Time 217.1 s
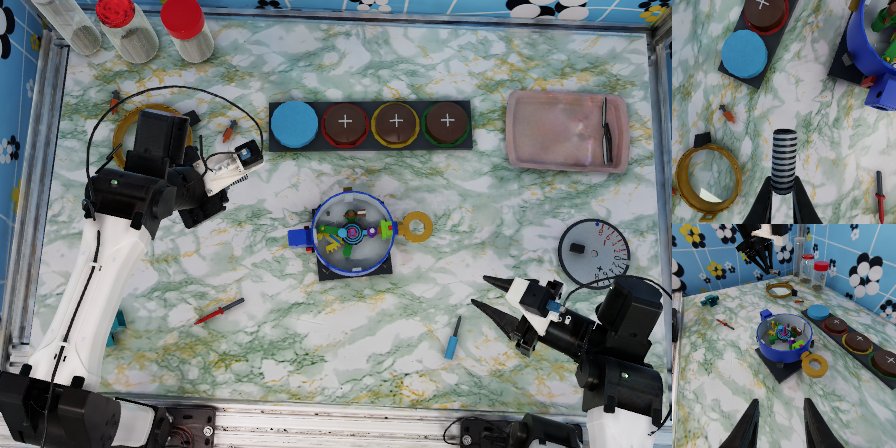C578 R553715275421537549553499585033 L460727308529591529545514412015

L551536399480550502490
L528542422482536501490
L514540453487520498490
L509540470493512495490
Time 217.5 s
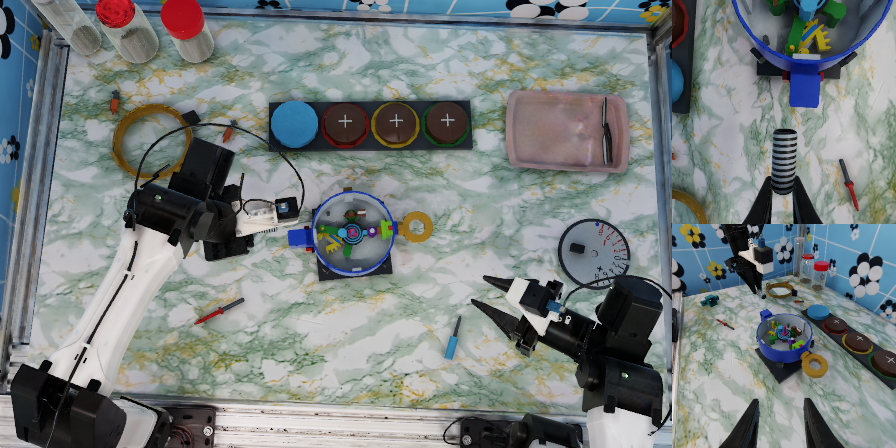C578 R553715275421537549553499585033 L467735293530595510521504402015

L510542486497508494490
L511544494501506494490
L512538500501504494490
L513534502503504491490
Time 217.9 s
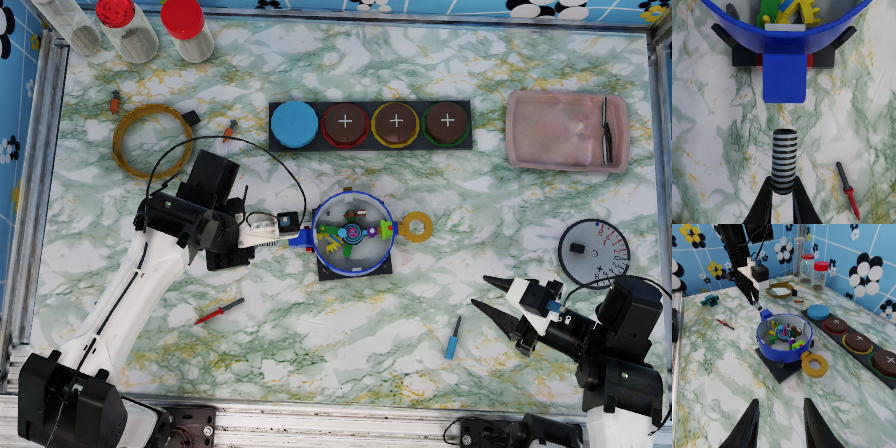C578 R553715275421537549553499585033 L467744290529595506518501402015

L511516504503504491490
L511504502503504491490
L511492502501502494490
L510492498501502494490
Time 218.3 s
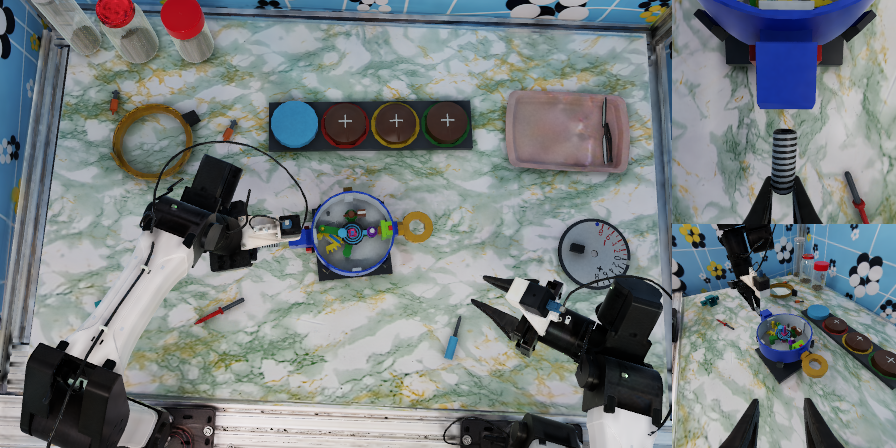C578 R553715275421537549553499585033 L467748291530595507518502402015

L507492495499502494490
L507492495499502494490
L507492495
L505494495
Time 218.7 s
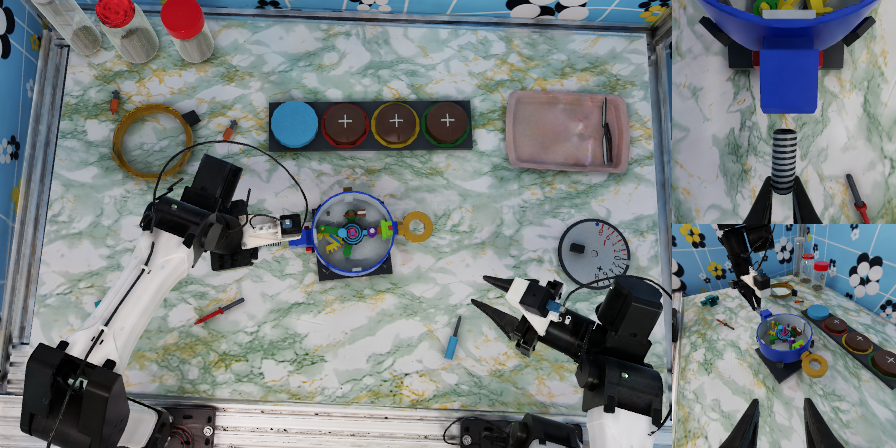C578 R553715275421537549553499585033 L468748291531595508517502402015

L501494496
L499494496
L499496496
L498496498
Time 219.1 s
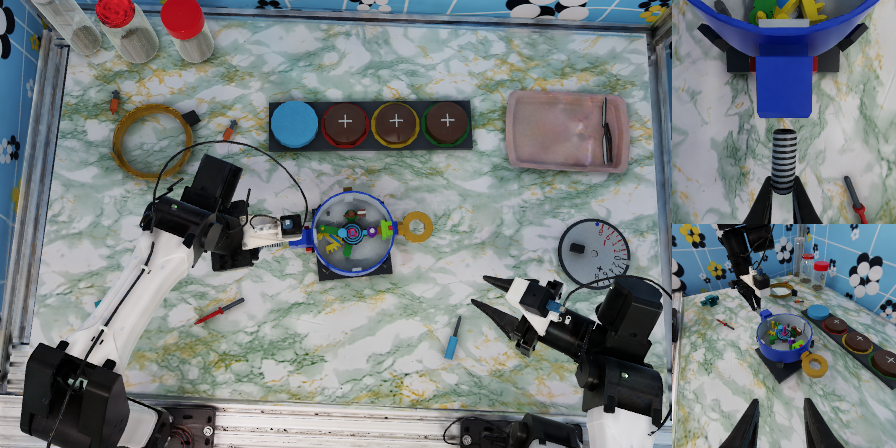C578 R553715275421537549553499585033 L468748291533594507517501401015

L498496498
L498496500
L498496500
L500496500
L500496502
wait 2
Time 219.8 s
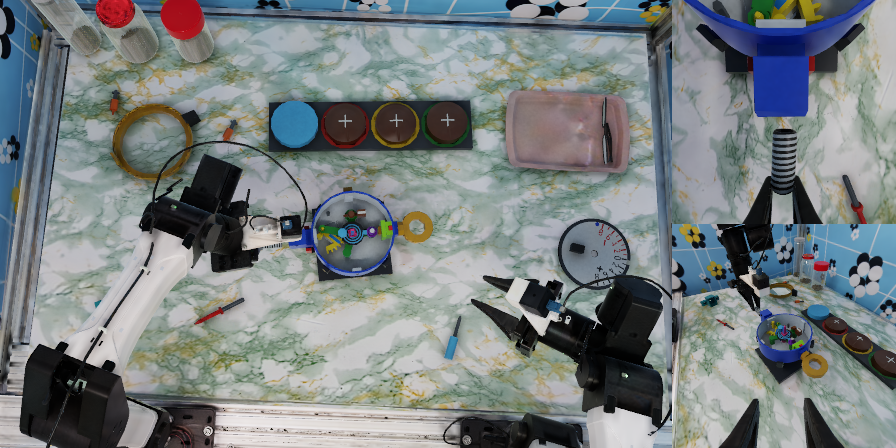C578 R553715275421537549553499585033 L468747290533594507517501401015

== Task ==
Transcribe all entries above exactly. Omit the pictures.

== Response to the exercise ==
Time 217.1 s
C578 R553715275421537549553499585033 L460727308529591529545514412015

L551536399480550502490
L528542422482536501490
L514540453487520498490
L509540470493512495490
Time 217.5 s
C578 R553715275421537549553499585033 L467735293530595510521504402015

L510542486497508494490
L511544494501506494490
L512538500501504494490
L513534502503504491490
Time 217.9 s
C578 R553715275421537549553499585033 L467744290529595506518501402015

L511516504503504491490
L511504502503504491490
L511492502501502494490
L510492498501502494490
Time 218.3 s
C578 R553715275421537549553499585033 L467748291530595507518502402015

L507492495499502494490
L507492495499502494490
L507492495
L505494495
Time 218.7 s
C578 R553715275421537549553499585033 L468748291531595508517502402015

L501494496
L499494496
L499496496
L498496498
Time 219.1 s
C578 R553715275421537549553499585033 L468748291533594507517501401015

L498496498
L498496500
L498496500
L500496500
L500496502
wait 2
Time 219.8 s
C578 R553715275421537549553499585033 L468747290533594507517501401015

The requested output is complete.